Евпраксия неподвижно сидела у окна. За день могла ничего не взять в рот. Или покрошить немного хлеба, запить водой сухие крошки. Вильтруд плакала: "Ваше величество, на меня падет смертный грех за вас. Умоляю вас, поешьте хоть немножко". Вечером девушка зажигала толстую свечу, неслышно входя в помещение заточенной императрицы – просторное, высокое, к самой вершине башни уходящее. Где-то во мраке под потолком, будто крылатые дьяволы, прячутся летучие мыши; возле стены – грубо сложенная из каменных валунов закопченная печь, рядом – ложе, подставка для книг, два сундука для одежды, несколько скамеек, полка для посуды. Много этого или мало? Как для кого. Достаточно для обычного быта, но слишком мало для человеческой жизни. Ибо все здесь напоминает неволю, а более всего – сама императрица, которая целыми днями неподвижно сидит у окна, жадно впитывая глазами окружающий мир.
– Ваше величество, может, вам что-нибудь нужно?
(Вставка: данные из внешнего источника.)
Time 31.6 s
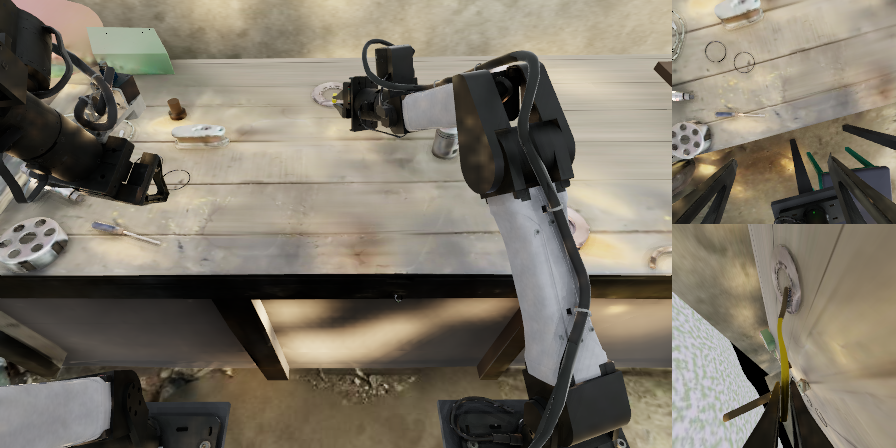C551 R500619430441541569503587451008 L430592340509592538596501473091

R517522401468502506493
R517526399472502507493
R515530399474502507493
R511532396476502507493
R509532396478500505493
– Спасибо, Вильтруд, ничего.
– Все для вас сделаю, ваше величество. Лишь бы вы…
– Не беспокойся, дитя мое, мне хорошо.
Сидит у окна оцепенело.
Черный шелк утомленно окутывал ее тело. Высокую белую шею кровавят пятнами крупные рубины. Руки с красивыми длинными пальцами мертво лежат на коленях. И в неволе, а императрица!
Вильтруд склонялась пред Евпраксией чуть не до земли. Власть обладает действием таинственно-непостижимым.